東アジア・ニュースレター

New!『東アジア・ニュースレター』
2015 年 12月 18 日号
――東アジアのビジネスに関心のある方のための情報誌――
(毎週金曜日配信 計 4 回総集編)
執筆:前田高昭
(国際金融ジャーナリス)
中国関連では、国際通貨基金(IMF)の理事会が人民元の特別引出権
(SDR)の構成通貨入りを決定した。これによって人民元はドル、円、ユ
ーロ、英ポンドとともに IMF の特別引出権の通貨バスケットに加わる
ことになった。経済大国として適切な決定という見方がある一方、こ
れを契機として人民元改革をさらに推進しなければならなくなったと
指摘されている。
台湾経済は輸出依存度がきわめて高いが、11 月の輸出は 221 億ドルと
前年比 16.9%減となり、10 カ月連続のマイナスを記録した。メディア
の一部は、輸出低迷の原因は主要輸出先の中国経済の減速よりも中国
の競争力向上にあると指摘している。
韓国で反政府デモが頻発している。背景に国定教科書策定や労働法改正、反テロ法制定、ジャーナリスト、学
者への弾圧的姿勢などが挙げられている。朴槿惠大統領には、かつて独裁者であった朴正煕元大統領の娘とい
うイメージが国民の間に高まっているが、北朝鮮の脅威を抱える韓国の民主主義には限界があるとの指摘もあ
る。
北朝鮮の漁船が遭難し日本に漂着する例が急増している。原因は金第一書記が食料増産と外貨獲得の手段とし
て漁業に増産を強制し、インセンティブ制度も導入しているのが一因とみられている。
東南アジアからは、ベトナムで住宅ローンが急拡大し住宅販売が今年に入り倍増した。背景として人口の 60%が
35 才以下というベトナムの人口構成と、都市部に移住する若者の増加、経済の成長発展に伴い誕生した若い中
間層の需要の後押しが指摘されている。住宅ローンの盛行は経済の成長発展を物語っている。

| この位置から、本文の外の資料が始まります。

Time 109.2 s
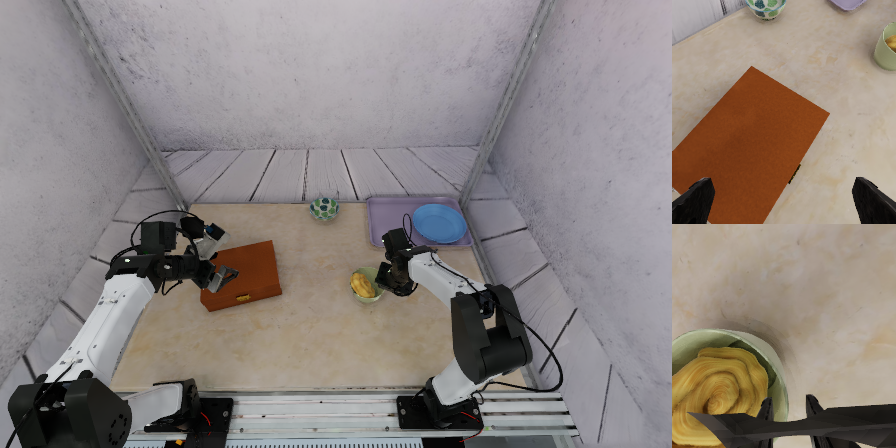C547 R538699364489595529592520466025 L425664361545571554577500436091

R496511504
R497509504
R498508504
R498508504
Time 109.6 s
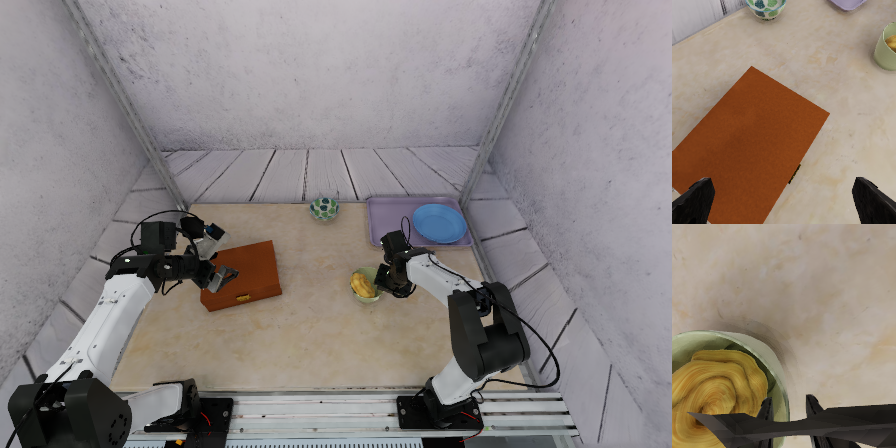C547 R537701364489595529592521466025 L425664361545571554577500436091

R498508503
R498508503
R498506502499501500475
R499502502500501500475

インド経済は、目下きわめて好調に推移しているが、それは表面のことで様々な問題が隠されているとメディ
アが指摘する。具体的には、改革の遅れ、医療や識字率、女性の地位の低さが挙げられ、これらの問題は毎年
労働市場に参入してくる若者達へ雇用を提供する上で懸念材料になると警告する。